Wednesday, May 28, 2008

Learning...

Im in school now....was supposed to be in at 8am..guess what?? hahaha... i came in at 915...hahaha..not that i was late or anything...well, sorta in a way but well...will be staying till 6pm till friday anyways.. man..what kinda holiday is this?? hahahaa... a teacher's holiday that is....well, i was having this conversation with a couple of friends last weekend...and we talked about holidays..it was a very common topic asked...well, i shared we get NO leave for the year...and our leave is our holiday period..im not complaining..just so ya'll know... yeah... so which also means that we cna only go for breaks at the end of the year and not inbetween...guess its got pros and cons yeah... every job has them...yeah, so sometimes some of my friends wanna go for a holiday say on any other month besides june and dec, well they've gotta go without me and me without them... so sad right? hehe... :) so yeah...kinda difficult to get friends to travel with me on the days that im available..hehe.. well, take it as blessing that we're not supposed to travel together then.. :)
Got a group of friends travelling in july...i do sorta wanna go, but i know i cant...and somehow at the same time, guess i want them to enjoy without me kinda feeling..thou i must admit, i will be worried bout certain stuff...i pray really hard that they stay away from stuff... :)
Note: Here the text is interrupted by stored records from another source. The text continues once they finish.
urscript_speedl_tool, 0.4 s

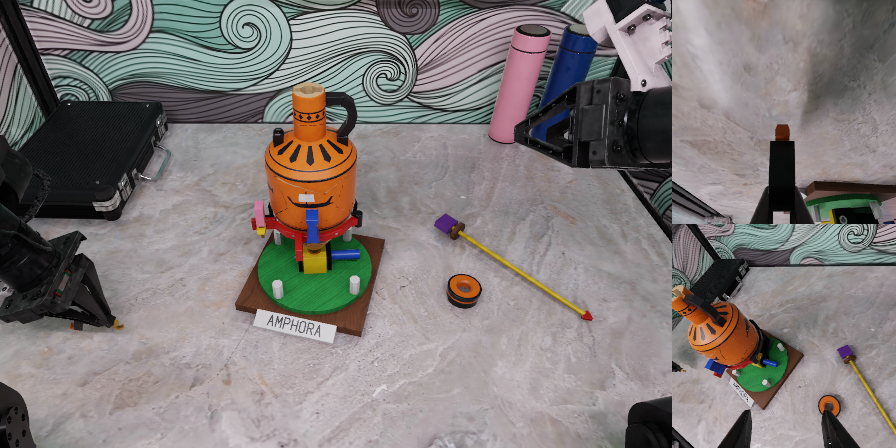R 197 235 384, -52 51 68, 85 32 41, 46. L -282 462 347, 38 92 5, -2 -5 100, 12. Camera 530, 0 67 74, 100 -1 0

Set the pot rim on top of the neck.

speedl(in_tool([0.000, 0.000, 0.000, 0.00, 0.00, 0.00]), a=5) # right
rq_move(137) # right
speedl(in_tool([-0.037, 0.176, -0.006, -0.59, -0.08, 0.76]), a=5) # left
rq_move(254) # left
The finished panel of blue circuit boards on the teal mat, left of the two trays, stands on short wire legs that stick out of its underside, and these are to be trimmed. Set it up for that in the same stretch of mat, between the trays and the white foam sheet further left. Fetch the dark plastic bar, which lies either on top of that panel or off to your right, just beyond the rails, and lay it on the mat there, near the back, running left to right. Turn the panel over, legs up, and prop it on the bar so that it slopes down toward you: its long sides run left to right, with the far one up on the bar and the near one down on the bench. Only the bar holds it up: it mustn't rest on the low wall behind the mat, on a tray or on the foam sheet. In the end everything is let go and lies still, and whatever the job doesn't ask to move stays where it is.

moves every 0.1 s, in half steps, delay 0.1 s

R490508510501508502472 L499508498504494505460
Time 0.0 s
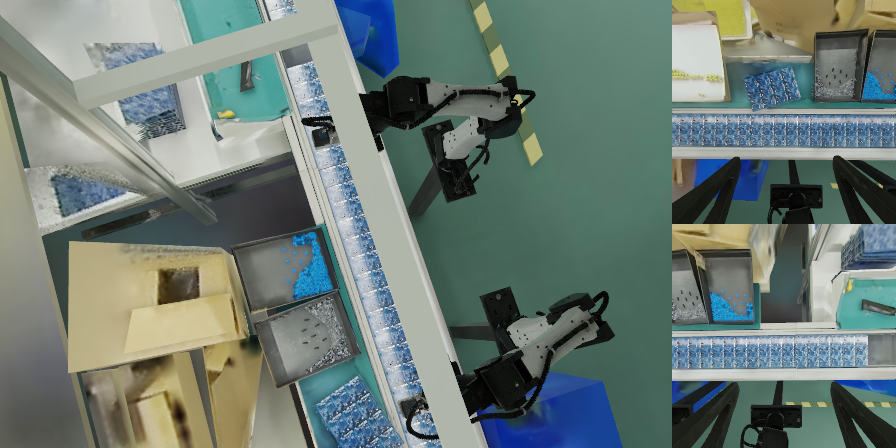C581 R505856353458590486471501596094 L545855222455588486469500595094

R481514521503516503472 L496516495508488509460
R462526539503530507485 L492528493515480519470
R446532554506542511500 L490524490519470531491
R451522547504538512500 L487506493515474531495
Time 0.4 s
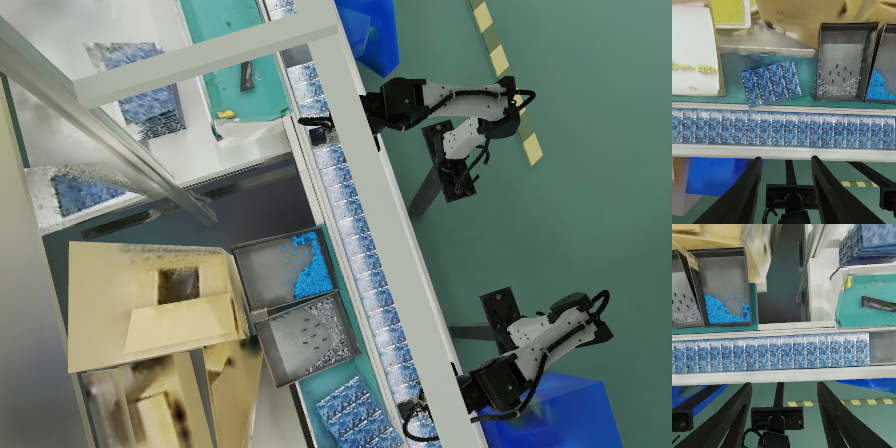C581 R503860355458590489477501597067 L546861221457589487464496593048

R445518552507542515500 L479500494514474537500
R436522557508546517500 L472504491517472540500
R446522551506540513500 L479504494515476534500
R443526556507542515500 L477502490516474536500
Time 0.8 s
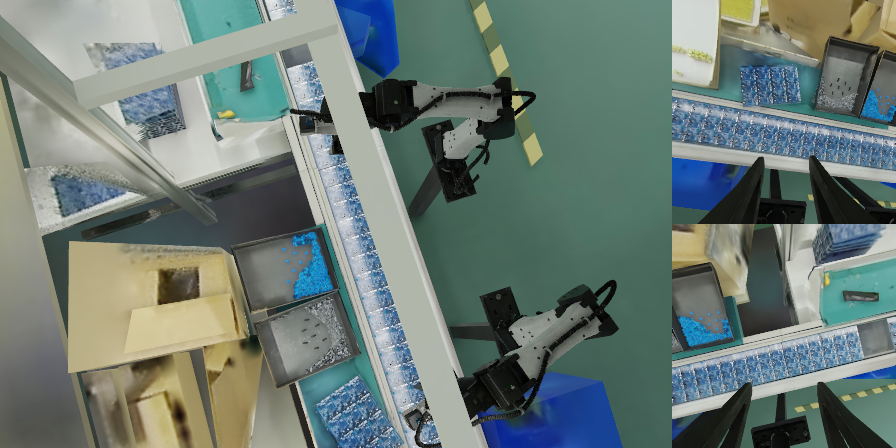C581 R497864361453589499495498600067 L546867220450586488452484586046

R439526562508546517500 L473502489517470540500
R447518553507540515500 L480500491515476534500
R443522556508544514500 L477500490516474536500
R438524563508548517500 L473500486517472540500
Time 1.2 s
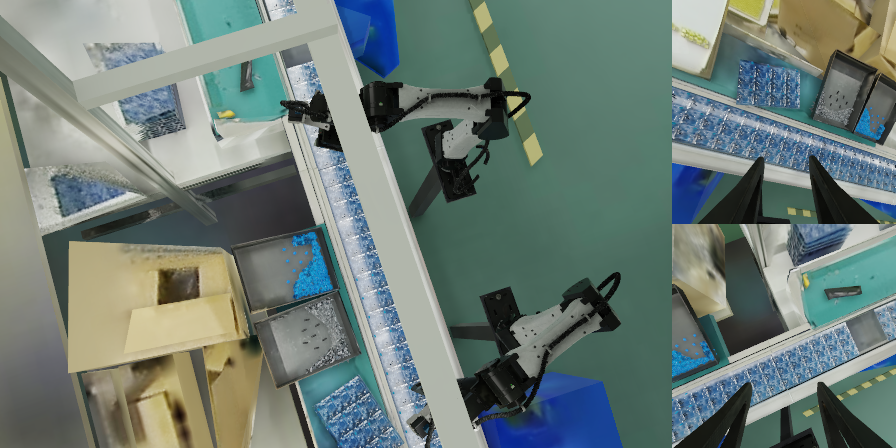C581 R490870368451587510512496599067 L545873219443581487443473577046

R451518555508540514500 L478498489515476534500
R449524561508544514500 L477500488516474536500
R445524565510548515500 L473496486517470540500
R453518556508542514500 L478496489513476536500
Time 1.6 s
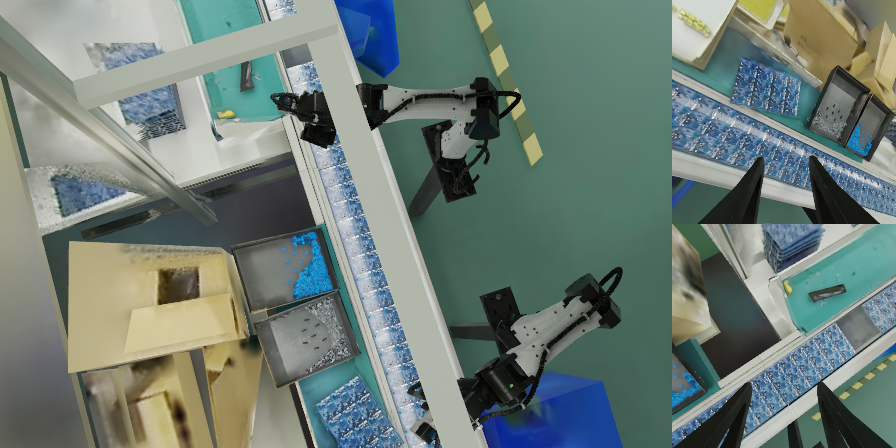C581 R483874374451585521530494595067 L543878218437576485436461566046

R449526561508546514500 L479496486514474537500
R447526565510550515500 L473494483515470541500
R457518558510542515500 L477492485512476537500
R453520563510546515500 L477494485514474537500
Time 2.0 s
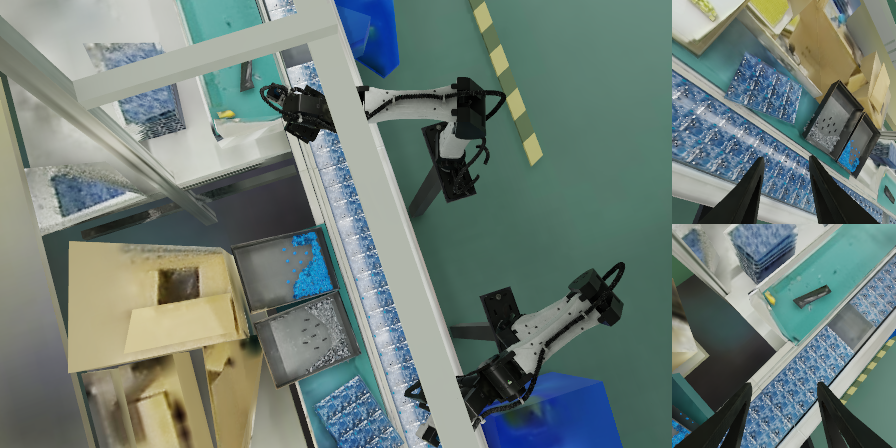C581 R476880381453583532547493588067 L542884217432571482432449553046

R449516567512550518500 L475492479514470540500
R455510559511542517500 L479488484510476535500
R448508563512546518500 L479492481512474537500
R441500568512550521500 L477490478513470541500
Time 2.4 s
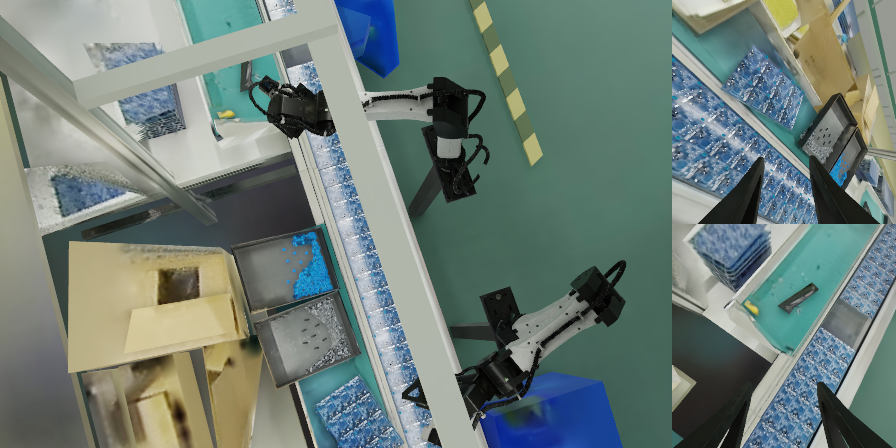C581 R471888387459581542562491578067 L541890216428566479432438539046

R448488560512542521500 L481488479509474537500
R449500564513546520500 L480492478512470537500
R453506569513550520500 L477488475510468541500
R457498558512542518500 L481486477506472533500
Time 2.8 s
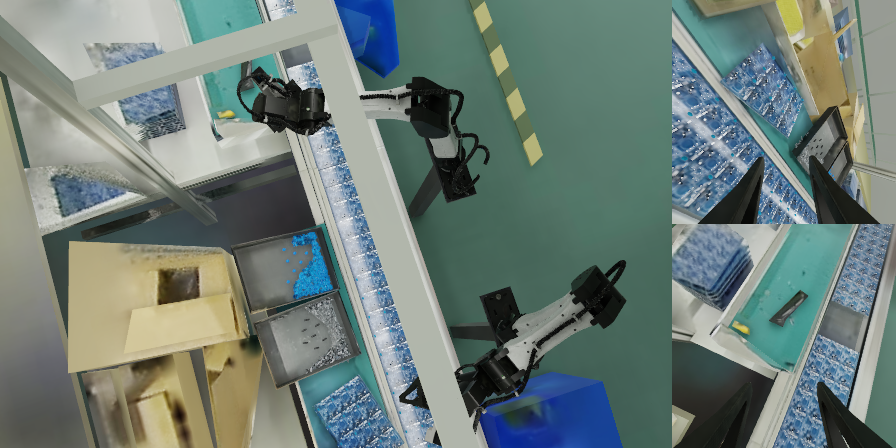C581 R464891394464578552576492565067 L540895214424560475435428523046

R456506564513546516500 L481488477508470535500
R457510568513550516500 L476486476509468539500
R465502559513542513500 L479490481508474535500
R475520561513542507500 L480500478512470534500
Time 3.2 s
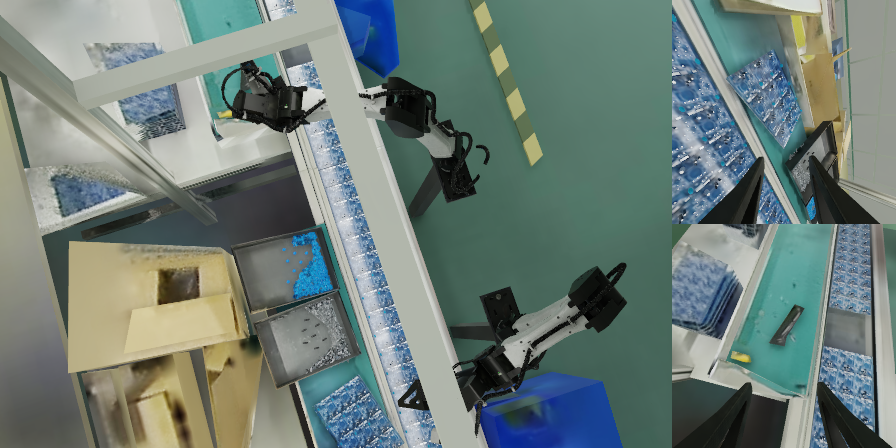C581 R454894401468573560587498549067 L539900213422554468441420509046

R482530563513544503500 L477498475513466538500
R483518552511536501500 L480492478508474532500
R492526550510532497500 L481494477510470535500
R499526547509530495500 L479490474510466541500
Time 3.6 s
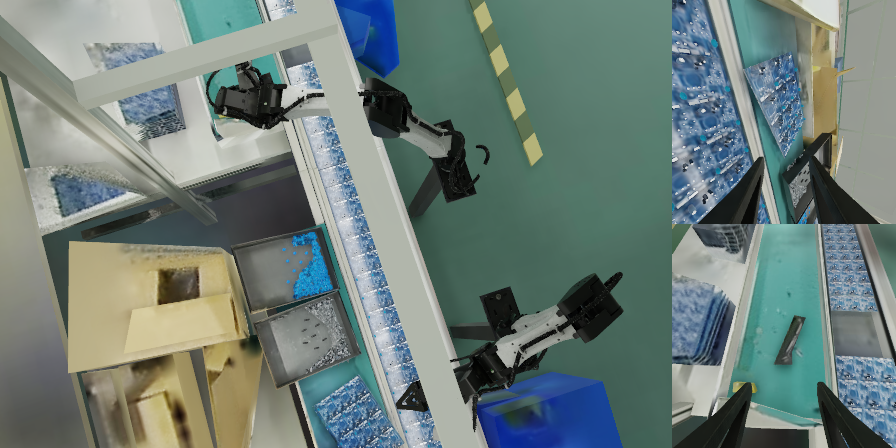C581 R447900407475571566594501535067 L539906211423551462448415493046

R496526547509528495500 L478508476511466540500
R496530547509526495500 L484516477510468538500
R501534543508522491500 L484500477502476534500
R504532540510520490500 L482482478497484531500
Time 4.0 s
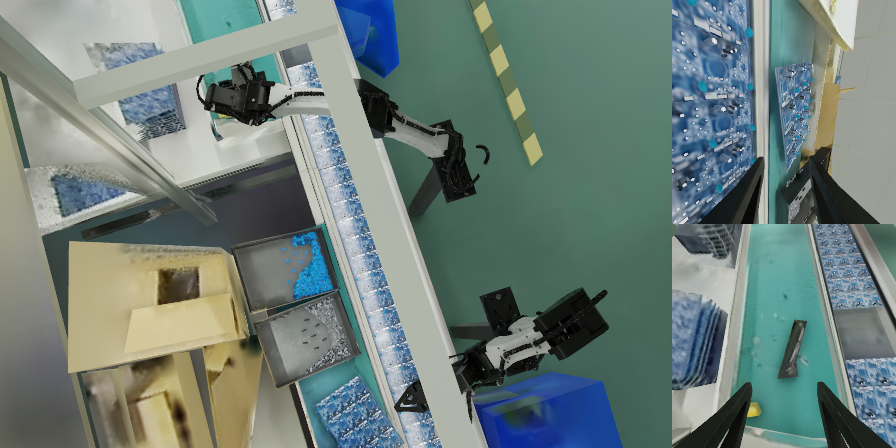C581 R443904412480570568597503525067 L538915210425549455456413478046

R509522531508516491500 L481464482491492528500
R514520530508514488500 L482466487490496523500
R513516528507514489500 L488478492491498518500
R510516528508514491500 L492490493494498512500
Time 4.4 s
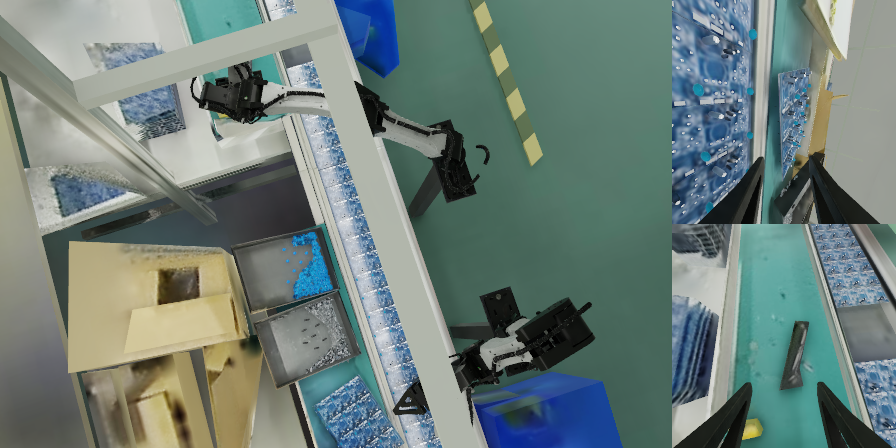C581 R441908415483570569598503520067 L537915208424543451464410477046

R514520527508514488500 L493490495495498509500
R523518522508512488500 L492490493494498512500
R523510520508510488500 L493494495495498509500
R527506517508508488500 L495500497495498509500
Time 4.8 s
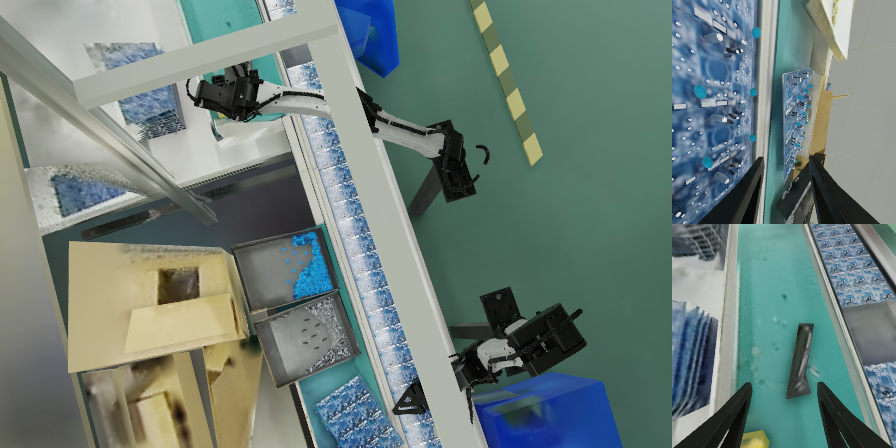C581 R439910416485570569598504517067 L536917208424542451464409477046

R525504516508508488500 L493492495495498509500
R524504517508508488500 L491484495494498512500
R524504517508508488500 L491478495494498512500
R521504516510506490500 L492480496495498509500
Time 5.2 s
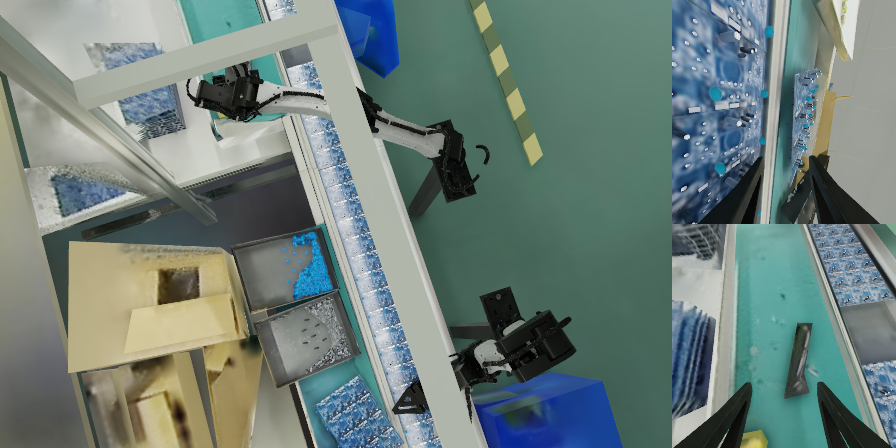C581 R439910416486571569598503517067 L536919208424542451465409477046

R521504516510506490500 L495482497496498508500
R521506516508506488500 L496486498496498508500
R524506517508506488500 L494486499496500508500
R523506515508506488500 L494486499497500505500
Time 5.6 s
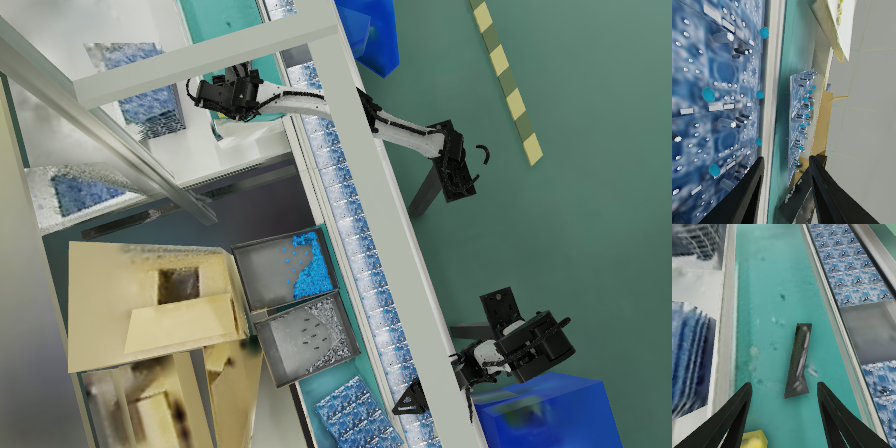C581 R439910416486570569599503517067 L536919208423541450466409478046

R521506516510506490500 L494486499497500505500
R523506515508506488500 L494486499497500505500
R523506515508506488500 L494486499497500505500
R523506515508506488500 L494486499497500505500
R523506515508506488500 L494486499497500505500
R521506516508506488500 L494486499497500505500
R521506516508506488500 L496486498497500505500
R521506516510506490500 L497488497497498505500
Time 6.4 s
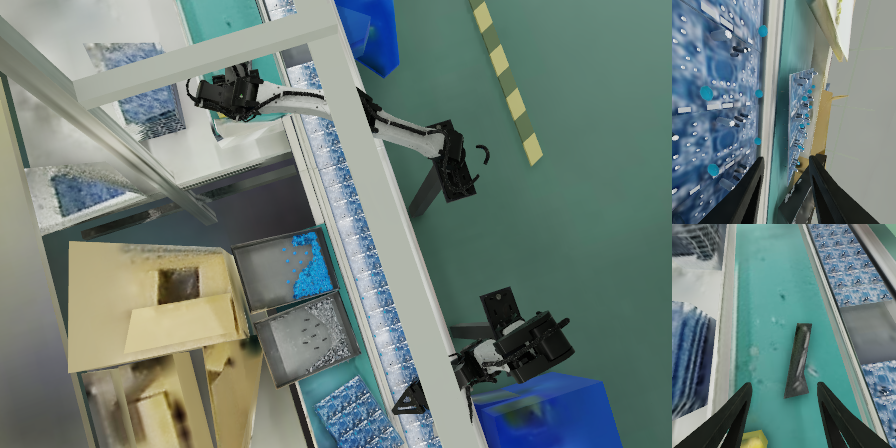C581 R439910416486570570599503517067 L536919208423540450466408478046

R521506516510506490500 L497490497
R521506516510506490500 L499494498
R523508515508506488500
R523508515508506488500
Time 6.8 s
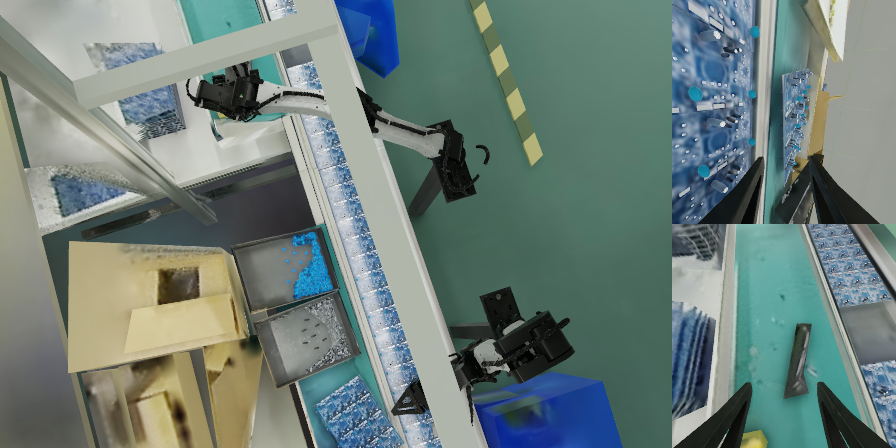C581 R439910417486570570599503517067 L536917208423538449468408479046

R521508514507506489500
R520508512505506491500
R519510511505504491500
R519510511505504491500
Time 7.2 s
alright...i was told to use my heart for almost everything except for my work related matters....
somehow, im still confused how to use my heart and head...i know, i should be able to differentiate between them...but i guess somehow when i was growing up...the pain, confusion, suppression, anger, sadness and all sorta mixed it all up for me...turning cold and learned to take my emotions and freeze them so they arent felt by the heart no more...its been deforsting since thou...but somehow, things are just sorta messed and and mixed up...thus, some confusion...needs some revisting and shuffling the puzzle back again...and so, though years have passed by...this block of frozen heart is slowly defrosting and learning with God's guidance and grace, so that i learn, feel and ultimately KNOW what my heart feels and says, know when my mind is being 'used'...its simple yet somehow complicated...i was guided by the light that our heart sometimes tell our minds what to do..and so, we are following our hearts....but on some occasions...our minds just tell us what to do...and it isnt from it heart...i guess in time as im being guided, i will soon understand and learn to tell and feel where thoughts and feelings are coming from cos i know im guided by the Lord, cos i ask and wanna learn...and He knows i need His guidance, and so He says...For now, i will be patient cos i know God is with me and helping me mature with wisdom and Love...for my good...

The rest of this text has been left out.